The first week of summer is a fabulous thing for a child.  The stress of the school year is over and every day has the potential for fun. This year the weather turned warm the instant school came to an end, and in the case of my kids, they are lucky enough to have a Mom ready and willing to plan and fund an exciting activity almost every day.

 

The boys have been out of school for just a week and have already taken a trip to an amusement park, went boating, cooled off at the movies, as well as bowling, ice skating and golfing.

 

So with that as a bit of background, when Mom suggested, “Why don’t we go see the new Monet exhibit up in San Francisco,” the reaction was, shall we say, “muted.”

 

The idea of looking at a bunch of paintings sounded painful to my boys. Paintings don’t move, you have to be quiet, there’s little exercise and couldn’t we just look at the same pictures on the Internet?

 

The first words of protest were met with a sharp “tough, you are going.” I think they thought about complaining, but remembering what they had already done and what was on tap in days ahead, and they thought better of it.

 

With temperatures approaching 100 degrees, we headed to the city’s Legion of Honor to see the exhibit.  Upon entering the boys noticed they could rent a headset to guide them through the exhibit.  While they didn’t look exactly like an IPOD, clearly they would provide some relief to the coming boredom they would suffer. Both boys rented a headset only to learn later that the headphones were filled with lots of boring talk.

 

I have to admit that after seeing Monet’s paintings in locales around the world and after visiting his house in Giverny, I wasn’t expecting too much myself. I was wrong. Seeing a painting isn’t something you check off a list and file into memory, it’s more of an experience.
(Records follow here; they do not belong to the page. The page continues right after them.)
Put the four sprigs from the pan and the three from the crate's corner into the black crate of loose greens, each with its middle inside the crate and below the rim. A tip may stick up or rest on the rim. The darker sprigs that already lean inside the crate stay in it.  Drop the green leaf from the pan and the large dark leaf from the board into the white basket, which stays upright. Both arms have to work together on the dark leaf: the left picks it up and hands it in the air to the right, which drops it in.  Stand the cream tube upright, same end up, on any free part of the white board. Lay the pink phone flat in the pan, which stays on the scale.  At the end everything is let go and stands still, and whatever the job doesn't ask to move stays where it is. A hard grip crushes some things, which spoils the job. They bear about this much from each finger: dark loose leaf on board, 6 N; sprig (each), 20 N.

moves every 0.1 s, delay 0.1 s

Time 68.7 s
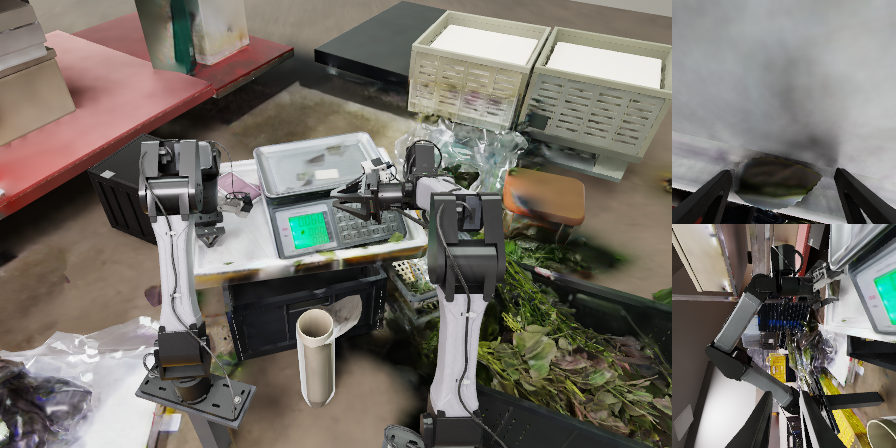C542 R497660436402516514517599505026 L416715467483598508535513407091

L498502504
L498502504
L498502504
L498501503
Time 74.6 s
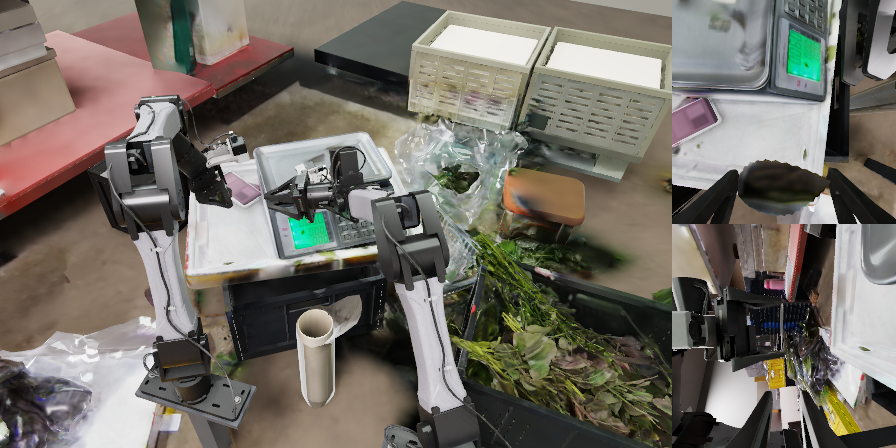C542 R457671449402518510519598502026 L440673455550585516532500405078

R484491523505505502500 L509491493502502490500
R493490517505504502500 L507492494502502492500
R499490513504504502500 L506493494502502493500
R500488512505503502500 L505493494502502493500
And this exhibit was a collection from many museums and private collections I had never seen as well as a few I had.

 

I listened to some of the boring talk on the headphones, once the boys tired of them, and have to admit that much of the art experts’ analyses is lost on me. I guess we each have our own way of enjoying a painting. I love to see how much color impressionists use, frequently to create a final product that looks grey.  I love to see the texture of the paint, which gives the paintings a three-dimensional feel. I love to see a moment captured in time not as a photograph might capture it, but as the painter felt it.  Nothing beats seeing it in person and I was even surprised that the $50 prints available for sale in the store didn’t even come close to capturing the vibrance of the originals.

 

I invited Scottie over to look at a winter landscape.  The picture seemed to have been painted entirely with two colors: white and gray.  We began just inches from the canvass looking at how the paint was applied and, for example, that a simple stroke was designed to represent a tree. Scott agreed that it was hard to tell exactly what we were looking at. Then we turned our backs to the painting and walked back about 5 yards and looked at the painting again.  Scott’s eyes opened wide and his mouth dropped open and evolved into a smile. The painting had just magically transformed itself from a bunch of paint into a winter scene. The look on his face was priceless.

 

We went on to explore the rest of the museum and both boys enjoyed the discovery that comes with art. After they were warmed up they both professed confidence in their opinions that one painting was gorgeous while another was crap. Scott seemed to like the paintings that provided photographic realism into a time well before photographs existed.  Kevin seemed more inspired by the impressionist offering, with the exception of one Picasso that we all agreed stunk.

 

As we drove home, we made plans to visit some of the other San Francisco Museums over the course of the summer. Scott has spent hours at the kitchen table carefully working on his Monet coloring book. He is carefully recreating the Masters’ work with a more modern 21st century medium – colored markers.